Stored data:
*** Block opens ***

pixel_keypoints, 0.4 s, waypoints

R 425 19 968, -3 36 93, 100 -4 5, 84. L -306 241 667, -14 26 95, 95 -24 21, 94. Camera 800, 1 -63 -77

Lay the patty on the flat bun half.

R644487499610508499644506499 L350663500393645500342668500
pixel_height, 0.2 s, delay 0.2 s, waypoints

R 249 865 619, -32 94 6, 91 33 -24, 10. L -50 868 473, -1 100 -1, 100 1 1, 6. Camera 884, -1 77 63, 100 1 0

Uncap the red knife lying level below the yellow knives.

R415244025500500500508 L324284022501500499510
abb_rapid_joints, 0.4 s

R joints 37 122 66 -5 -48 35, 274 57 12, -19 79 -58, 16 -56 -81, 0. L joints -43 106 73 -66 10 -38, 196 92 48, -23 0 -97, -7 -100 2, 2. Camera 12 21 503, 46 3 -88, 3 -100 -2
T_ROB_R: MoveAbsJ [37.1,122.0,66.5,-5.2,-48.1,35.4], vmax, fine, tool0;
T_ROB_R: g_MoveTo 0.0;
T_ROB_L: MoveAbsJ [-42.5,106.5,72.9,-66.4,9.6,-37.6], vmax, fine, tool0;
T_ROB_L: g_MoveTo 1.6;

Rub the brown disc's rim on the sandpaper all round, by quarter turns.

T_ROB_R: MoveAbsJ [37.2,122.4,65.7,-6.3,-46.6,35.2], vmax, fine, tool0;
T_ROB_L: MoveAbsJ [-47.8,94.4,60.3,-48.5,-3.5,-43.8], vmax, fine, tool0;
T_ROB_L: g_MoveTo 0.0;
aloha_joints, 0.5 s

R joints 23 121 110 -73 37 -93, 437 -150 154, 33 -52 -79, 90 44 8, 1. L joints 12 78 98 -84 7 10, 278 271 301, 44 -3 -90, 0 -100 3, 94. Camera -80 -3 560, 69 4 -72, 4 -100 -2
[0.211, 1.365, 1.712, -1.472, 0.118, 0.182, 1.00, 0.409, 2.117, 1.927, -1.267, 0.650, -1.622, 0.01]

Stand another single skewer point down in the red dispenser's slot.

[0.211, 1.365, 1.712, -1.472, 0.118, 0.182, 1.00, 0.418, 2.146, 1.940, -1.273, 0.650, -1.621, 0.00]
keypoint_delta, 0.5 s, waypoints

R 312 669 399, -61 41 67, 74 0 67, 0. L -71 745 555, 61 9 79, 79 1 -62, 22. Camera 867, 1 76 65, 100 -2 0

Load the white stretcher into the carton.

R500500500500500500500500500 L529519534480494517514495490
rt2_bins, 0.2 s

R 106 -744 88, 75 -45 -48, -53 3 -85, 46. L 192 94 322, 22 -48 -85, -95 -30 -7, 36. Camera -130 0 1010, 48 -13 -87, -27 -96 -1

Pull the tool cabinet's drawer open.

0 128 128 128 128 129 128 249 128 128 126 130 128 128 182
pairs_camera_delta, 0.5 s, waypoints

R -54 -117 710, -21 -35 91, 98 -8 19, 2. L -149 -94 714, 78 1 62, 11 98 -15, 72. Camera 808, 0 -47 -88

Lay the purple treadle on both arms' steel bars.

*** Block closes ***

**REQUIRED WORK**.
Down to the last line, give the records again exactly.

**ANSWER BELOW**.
pixel_keypoints, 0.4 s, waypoints

R 425 19 968, -3 36 93, 100 -4 5, 84. L -306 241 667, -14 26 95, 95 -24 21, 94. Camera 800, 1 -63 -77

Lay the patty on the flat bun half.

R644487499610508499644506499 L350663500393645500342668500
pixel_height, 0.2 s, delay 0.2 s, waypoints

R 249 865 619, -32 94 6, 91 33 -24, 10. L -50 868 473, -1 100 -1, 100 1 1, 6. Camera 884, -1 77 63, 100 1 0

Uncap the red knife lying level below the yellow knives.

R415244025500500500508 L324284022501500499510
abb_rapid_joints, 0.4 s

R joints 37 122 66 -5 -48 35, 274 57 12, -19 79 -58, 16 -56 -81, 0. L joints -43 106 73 -66 10 -38, 196 92 48, -23 0 -97, -7 -100 2, 2. Camera 12 21 503, 46 3 -88, 3 -100 -2
T_ROB_R: MoveAbsJ [37.1,122.0,66.5,-5.2,-48.1,35.4], vmax, fine, tool0;
T_ROB_R: g_MoveTo 0.0;
T_ROB_L: MoveAbsJ [-42.5,106.5,72.9,-66.4,9.6,-37.6], vmax, fine, tool0;
T_ROB_L: g_MoveTo 1.6;

Rub the brown disc's rim on the sandpaper all round, by quarter turns.

T_ROB_R: MoveAbsJ [37.2,122.4,65.7,-6.3,-46.6,35.2], vmax, fine, tool0;
T_ROB_L: MoveAbsJ [-47.8,94.4,60.3,-48.5,-3.5,-43.8], vmax, fine, tool0;
T_ROB_L: g_MoveTo 0.0;
aloha_joints, 0.5 s

R joints 23 121 110 -73 37 -93, 437 -150 154, 33 -52 -79, 90 44 8, 1. L joints 12 78 98 -84 7 10, 278 271 301, 44 -3 -90, 0 -100 3, 94. Camera -80 -3 560, 69 4 -72, 4 -100 -2
[0.211, 1.365, 1.712, -1.472, 0.118, 0.182, 1.00, 0.409, 2.117, 1.927, -1.267, 0.650, -1.622, 0.01]

Stand another single skewer point down in the red dispenser's slot.

[0.211, 1.365, 1.712, -1.472, 0.118, 0.182, 1.00, 0.418, 2.146, 1.940, -1.273, 0.650, -1.621, 0.00]
keypoint_delta, 0.5 s, waypoints

R 312 669 399, -61 41 67, 74 0 67, 0. L -71 745 555, 61 9 79, 79 1 -62, 22. Camera 867, 1 76 65, 100 -2 0

Load the white stretcher into the carton.

R500500500500500500500500500 L529519534480494517514495490
rt2_bins, 0.2 s

R 106 -744 88, 75 -45 -48, -53 3 -85, 46. L 192 94 322, 22 -48 -85, -95 -30 -7, 36. Camera -130 0 1010, 48 -13 -87, -27 -96 -1

Pull the tool cabinet's drawer open.

0 128 128 128 128 129 128 249 128 128 126 130 128 128 182
pairs_camera_delta, 0.5 s, waypoints

R -54 -117 710, -21 -35 91, 98 -8 19, 2. L -149 -94 714, 78 1 62, 11 98 -15, 72. Camera 808, 0 -47 -88

Lay the purple treadle on both arms' steel bars.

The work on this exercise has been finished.